About

About

Free, copy-paste letters so you can claim airline compensation yourself — and keep all of it, instead of handing a third to a claim agency.

When a flight is delayed, cancelled, or overbooked, or your bag goes missing, you often have a clear legal right to money — a fixed amount under EU261 or UK261, an automatic refund under the 2024 US DOT rule, or proven-damages compensation under the Montreal Convention. Airlines rarely volunteer it, and "no win, no fee" claim companies keep 25–35% for sending a single letter. This site gives you that letter, with the exact citation and amount, so you can ask the airline directly.

Content is grouped into: compensation claims (delay, cancellation, denied boarding, missed connection), refunds & expenses (refund vs re-route, US DOT automatic refund, meals/hotel reimbursement), baggage (delayed, lost, damaged), know-your-rights references (the EU/UK amounts, the honest "extraordinary circumstances" carve-outs, US DOT rules, the Montreal Convention), and escalation if the airline refuses.

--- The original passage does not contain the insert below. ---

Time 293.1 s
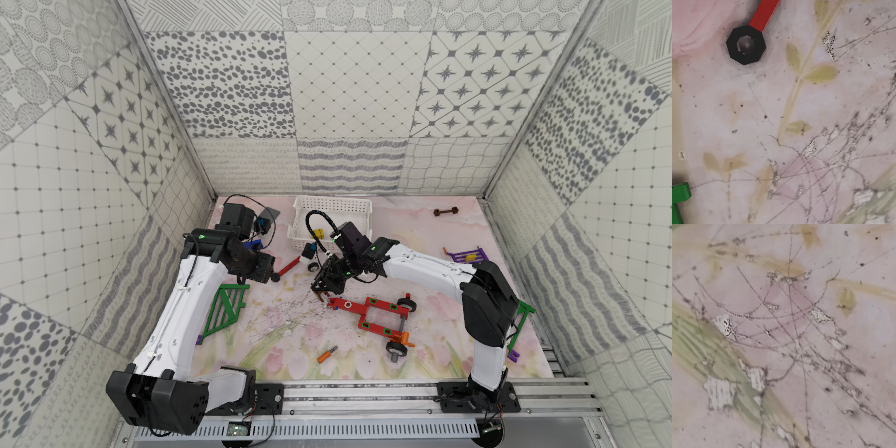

How we keep it accurate. Compensation amounts, distance bands, statute references, and deadlines are checked against primary sources — the regulation text, the UK CAA, the US DOT and eCFR, and ICAO/Montreal Convention figures — and updated when they change (for example, the Montreal Convention limits rose on 28 December 2024 and the US bumping caps and baggage liability rose in January 2025). Even so, air-passenger law changes and depends on your exact itinerary — treat everything here as general information, confirm current figures with the regulator, and get professional advice for a contested or high-value claim. This site is not legal advice and is not affiliated with any airline or government agency.